Forget about Moody's! They're part of the great distraction preventing us from focusing on our real problems. There's nothing that Moody's and the bond markets can do to hurt us, unless we let them. Let's not let them. Tell them to bring it on! And, if they do, tell them to keep in mind Beowulf's admonition:
”I don’t think we’ll see Moody’s or any other rating service based in the US ever downgrade US Treasuries. It would cause a tremendous amount of financial loss and would leave Moody’s and its executives exposed to criminal prosecution. If I were Moody’s general counsel, I’d tell the CEO in no uncertain terms, Do Not Tug On Superman’s Cape.
14th Amendment, Sect. 4
”. . . .the validity of the public debt of the United States, authorized by law… shall not be questioned”
Criminal Mischief statute
18 US 1361. Government property or contracts
"Whoever willfully injures or commits any depredation against any property of the United States, or of any department or agency thereof, or any property which has been or is being manufactured or constructed for the United States, or any department or agency thereof, or attempts to commit any of the foregoing offenses, shall be punished as follows:
If the damage or attempted damage to such property exceeds the sum of $1,000, by a fine under this title or imprisonment for not more than ten years, or both; if the damage or attempted damage to such property does not exceed the sum of $1,000, by a fine under this title or by imprisonment for not more than one year, or both."

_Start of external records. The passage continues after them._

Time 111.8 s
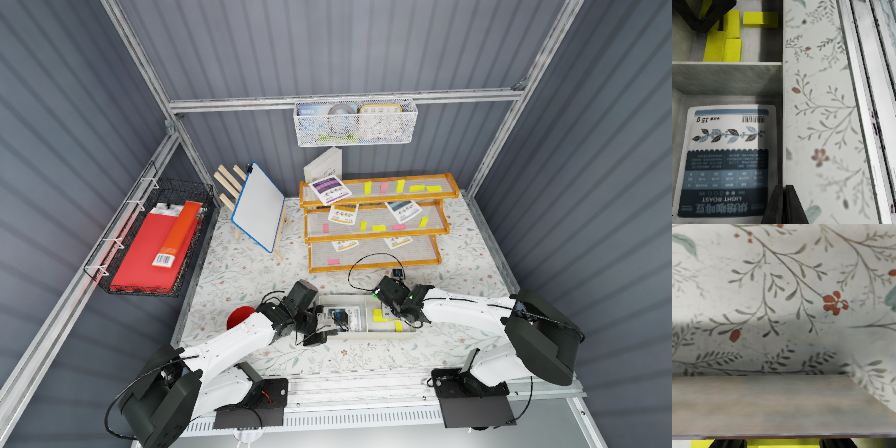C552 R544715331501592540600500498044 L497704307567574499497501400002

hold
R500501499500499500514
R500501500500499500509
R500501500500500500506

And Bill Michell's Conclusion in his post on outlawing the credit rating agencies:
"The real question that I always ask is why governments allow these undemocratic criminal organisations to exist. They can just outlaw them. This would force the corporate players to create better ways of informing the markets about their risk characteristics and leave governments alone to do what they are democratically elected to do – advance public purpose.
Further. as part of my preferred financial market reforms I would render illegal a whole swag of derivative assets which would lessen the problem of pricing risk.
It is time to wean the private financial markets off these agencies. The best way would be to declare them illegal.
The last thing that a sovereign government should be doing right now is cutting back on its fiscal stimulus."
Which, of course, is exactly what Moody's wants us to do.